Abstract

We present a critical evaluation of the force balance approach in predicting the departure of rapidly growing bubbles from a boiling surface. To this end, we conduct separate effect bubble growth experiments in a carefully controlled environment. We use high-speed video to quantify experimentally all the external forces acting on a growing bubble through the profile of the liquid–vapor interface. Our experimental data show that the momentum conservation equation is always rigorously satisfied, as it should, if the various forces are precisely quantified. However, based on our analysis and our observations, we come to the conclusion that force balance models cannot be either robust or accurate for the purpose of predicting bubble departure. They are not robust because the rate of change of the bubble momentum, i.e., the key quantity that force balance models aim at evaluating as the sum of the external forces, is orders of magnitude smaller than each of the force terms in the momentum conservation equation throughout the entire bubble life cycle.

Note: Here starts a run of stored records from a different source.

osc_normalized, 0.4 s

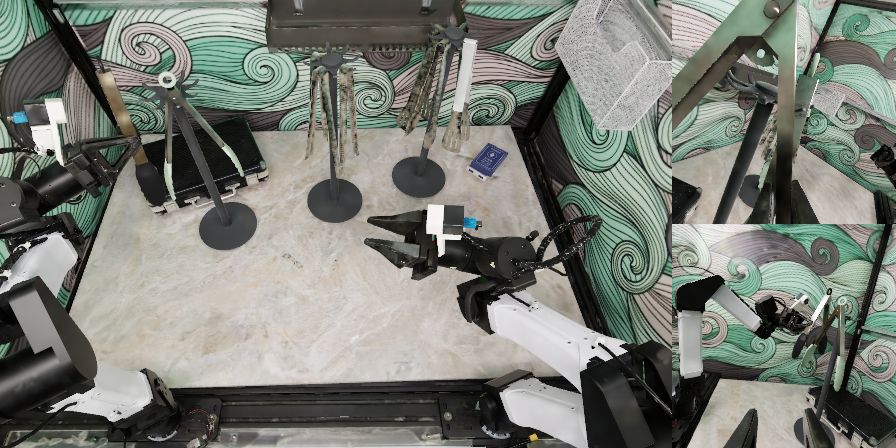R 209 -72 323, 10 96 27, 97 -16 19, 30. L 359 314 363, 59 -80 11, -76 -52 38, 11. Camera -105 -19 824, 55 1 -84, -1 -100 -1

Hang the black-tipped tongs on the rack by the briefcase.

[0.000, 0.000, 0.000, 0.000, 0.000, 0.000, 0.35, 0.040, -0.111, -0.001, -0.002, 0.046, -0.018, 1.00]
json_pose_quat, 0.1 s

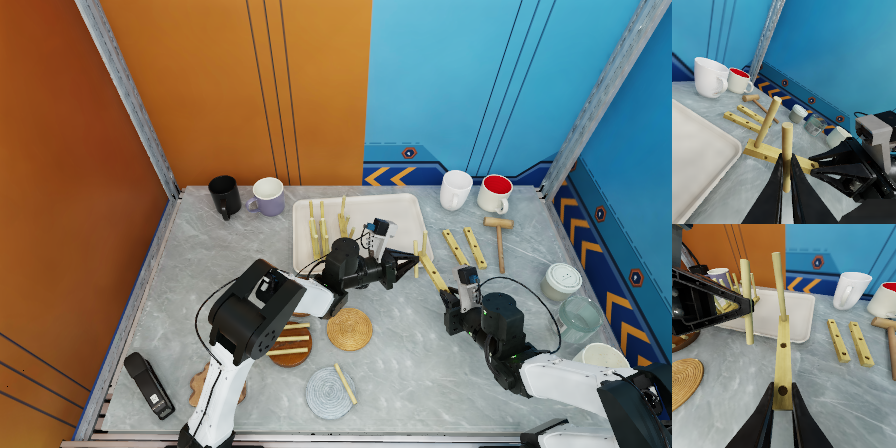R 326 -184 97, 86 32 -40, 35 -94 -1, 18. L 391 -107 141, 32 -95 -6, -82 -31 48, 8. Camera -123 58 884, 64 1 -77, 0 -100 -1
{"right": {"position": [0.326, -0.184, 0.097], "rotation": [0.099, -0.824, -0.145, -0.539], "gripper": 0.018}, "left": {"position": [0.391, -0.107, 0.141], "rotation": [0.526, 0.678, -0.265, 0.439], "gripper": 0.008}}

Thus, the slightest error on one of the external forces leads to very different predictions for bubble departure. The approach is also not accurate because the analytical expressions used to estimate the external forces are riddled with questionable assumptions (e.g., on the bubble growth rate, added mass coefficient, contact line length, and contact angle) and uncertainties that are, once again, orders of magnitude larger than the rate of change of the bubble momentum itself.